Frequently asked questions
Showing 20 resultsThe question is rooted around inflation (and perhaps even economic stagnation/recession). All of our brands have taken a price increase (some even several price increases) due to the impact of COVID on COGS, etc. We also know and see that competitors have done the same and have tried to stick to that Ehrenberg-Bass principle of not passing our competition as it relates to price, etc. When we look at category performance now, we can see $ growth in most, but that is only due to the price increase and not household penetration. Given that household penetration is the key to growth via Ehrenberg-Bass principles, how do we think about that in the context of inflation/economic downturn where we are seeing units go down? Is that more of a short term result with the goal of still growing penetration maybe in year 2 and beyond post price increase, etc.?
From your note, it sounds like there has been some $ growth in the category but mainly due to price increases. Category penetration is stable, (and units perhaps down a bit?).
So yes, household penetration is the key metric to shift for brand growth; however there is a bit of a nuance in terms of category growth in that more mature categories, category growth tends to come more from increases in $ per volume than penetration. We have several reports on this, see the web-site content on ‘category growth’.
It may be the case that price rises have dampened growth at the high end of your category and there has been a bit of trading down (I’m not sure if you are measuring category growth for the entire category or for the premium end).
If units are down but penetration is stable that’s a bit unusual and would warrant a closer look. That sounds like less frequent purchasing in the category?
Happy to take a look at some of your Nielsen data – if you have some spreadsheets showing annual category and brand penetrations, frequency, units, and $ each year for the past few years I can examine a bit further.
J.D.
25 January 2023
I read an article in Campaign about Coca-Cola’s ad pullback in 2020, and was surprised to see you quoted in the article in support of Coca-Cola’s approach. I thought your advice would be to maintain ad spend throughout any temporary market fluctuations, including a pandemic.

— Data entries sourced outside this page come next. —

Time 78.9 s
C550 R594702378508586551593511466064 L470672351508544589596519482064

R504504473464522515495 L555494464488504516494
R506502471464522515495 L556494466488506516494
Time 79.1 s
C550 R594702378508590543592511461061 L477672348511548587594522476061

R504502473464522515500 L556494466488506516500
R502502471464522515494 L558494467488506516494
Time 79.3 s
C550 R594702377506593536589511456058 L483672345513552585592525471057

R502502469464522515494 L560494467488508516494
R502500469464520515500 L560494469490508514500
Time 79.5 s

We had a break in advertising in February as we did some testing, and our sales trend was as strong as January. We have yet to resume ad spend, but plan to in April or May.

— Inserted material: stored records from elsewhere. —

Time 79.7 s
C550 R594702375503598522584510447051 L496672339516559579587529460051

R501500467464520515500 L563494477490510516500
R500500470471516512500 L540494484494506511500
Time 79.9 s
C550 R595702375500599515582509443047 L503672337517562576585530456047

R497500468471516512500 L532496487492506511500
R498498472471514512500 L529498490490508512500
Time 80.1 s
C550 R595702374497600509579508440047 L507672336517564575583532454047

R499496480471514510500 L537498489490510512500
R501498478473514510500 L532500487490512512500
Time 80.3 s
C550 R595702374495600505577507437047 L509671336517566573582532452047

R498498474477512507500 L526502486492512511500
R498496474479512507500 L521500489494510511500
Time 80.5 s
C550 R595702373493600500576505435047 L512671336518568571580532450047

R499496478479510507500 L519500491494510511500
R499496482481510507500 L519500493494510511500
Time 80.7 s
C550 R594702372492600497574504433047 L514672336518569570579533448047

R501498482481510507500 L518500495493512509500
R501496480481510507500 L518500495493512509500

The exact quote was that pausing was a lot more sensible that rushing down to the ad agency and asking them to make a lame CoVid advertisement (that would be lost in all the CoVid clutter).
Here is the original article (it was the most read article for Campaign last year!)
And here is our report on stopping advertising. Established brands usually don’t see any immediate change in trajectory if they pause advertising (same as if they increase advertising weight). So for Coca-Cola in Europe when they had just lost all on-premise trade, yet were struggling to keep supermarket shelves stocked, it wasn’t a difficult decision to make.
Advertising effects are spread out thinly across time, so you are still benefitting from your past advertising. Mental availability lasts.
But you’ll need to start again otherwise you are robbing your future. And risking losing some physical availability.
B.S.
17 March 2021
Since the lockdown we have been expected to increase spend on Digital. Do you have any evidence to suggest that we should shift a greater percentage of our spend to digital.
The evidence we have, which is mainly based on the last big recession in 2008-2010, is that the best thing to do is not to change media spending. A crisis seems to last a long time, but eventually things return to normal. The brands that carried on advertising as normal and maintained their mental availability during the crisis will be the brands that are thought of first when consumers start buying again.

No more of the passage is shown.